Photographie de presse, Occupation de la France 1940 :
Cette photographie de presse documente l'un des moments les plus significatifs de la Seconde Guerre mondiale : l'occupation de la France par l'Allemagne en 1940. Avec des dimensions d'environ 13 x 18 cm, elle correspond au format standard des photographies de presse de cette époque, produites par les correspondants de guerre et les photographes de propagande.
La Campagne de France a commencé le 10 mai 1940 avec l'attaque allemande contre les pays neutres du Benelux et la France. En seulement six semaines, la Wehrmacht réussit à vaincre l'armée française, considérée comme invincible à l'époque. Le 14 juin 1940, les troupes allemandes entrèrent dans Paris, et le 22 juin, l'armistice fut signé dans la forêt de Compiègne – symboliquement dans le même wagon de chemin de fer où l'Allemagne avait accepté la défaite de la Première Guerre mondiale en 1918.
Les photographies de presse de ce type jouaient un rôle central dans la machine de propagande national-socialiste. Le Ministère du Reich à l'Éducation du peuple et à la Propagande dirigé par Joseph Goebbels contrôlait strictement la couverture photographique de la France occupée. Les photographes des Compagnies de propagande (Propagandakompanien ou PK) accompagnaient les troupes en progression et documentaient l'avancée, la capitulation des unités françaises et l'occupation des villes importantes et des symboles de l'État français.

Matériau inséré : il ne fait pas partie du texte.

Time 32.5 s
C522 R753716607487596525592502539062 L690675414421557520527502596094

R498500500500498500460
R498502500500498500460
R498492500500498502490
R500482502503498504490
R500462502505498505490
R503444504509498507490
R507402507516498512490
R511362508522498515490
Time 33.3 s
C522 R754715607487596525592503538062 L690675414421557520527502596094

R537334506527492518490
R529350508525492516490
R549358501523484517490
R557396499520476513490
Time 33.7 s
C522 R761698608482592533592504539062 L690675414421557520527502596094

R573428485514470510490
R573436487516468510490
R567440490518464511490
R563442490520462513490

Les caractéristiques techniques de ces photographies de presse de 1940 montrent des traits typiques de la technologie photographique de l'époque. Elles étaient généralement développées sur du papier baryté, un papier photographique recouvert de sulfate de baryum, connu pour son excellente qualité d'image et sa durabilité. Les verso portaient souvent des tampons d'agences photographiques, des marques de censure, des légendes et parfois des instructions d'utilisation pour les rédactions.
Le format de 13 x 18 cm était une taille standard dans la photographie de presse professionnelle. Cette dimension permettait aux rédactions de journaux d'utiliser les images directement ou de les recadrer pour différents formats de publication. Les photos étaient souvent produites en plusieurs exemplaires et distribuées à divers médias – des grands quotidiens comme le Völkischer Beobachter aux magazines hebdomadaires illustrés et aux journaux régionaux.
Les motifs de l'occupation de la France étaient variés : soldats allemands devant la Tour Eiffel, colonnes de chars sur les Champs-Élysées, drapeau à croix gammée sur les bâtiments gouvernementaux français, troupes allemandes jubilantes, mais aussi des images destinées à démontrer la prétendue “correction” des occupants allemands. Chacune de ces images était soigneusement sélectionnée pour soutenir des récits spécifiques : la supériorité de la Wehrmacht allemande, l'inévitabilité de la victoire et le nouvel ordre en Europe sous direction allemande.
Pour les historiens d'aujourd'hui, ces photographies de presse constituent de précieuses sources primaires. Elles documentent non seulement les événements militaires mais aussi la politique de propagande et d'information du régime nazi. La cote d'état “2” indique une photographie bien conservée, ce qui est remarquable pour des documents de cette période compte tenu des matériaux utilisés et des plus de huit décennies écoulées.
La collecte et la préservation de telles photographies historiques remplissent des fonctions importantes pour la recherche historique et l'éducation. Elles permettent aux générations suivantes d'obtenir des impressions visuelles de l'un des chapitres les plus sombres de l'histoire européenne. En même temps, elles rappellent la nécessité d'un engagement critique envers la propagande et la manipulation d'images – des questions qui restent très pertinentes dans le paysage médiatique actuel.
Des archives comme le Bundesarchiv en Allemagne, les Archives nationales aux États-Unis ou l'Imperial War Museum en Grande-Bretagne conservent d'importantes collections de telles photographies de presse et les rendent accessibles aux chercheurs et au public. Le catalogage scientifique de ces fonds contribue considérablement à la compréhension de la propagande visuelle de la Seconde Guerre mondiale.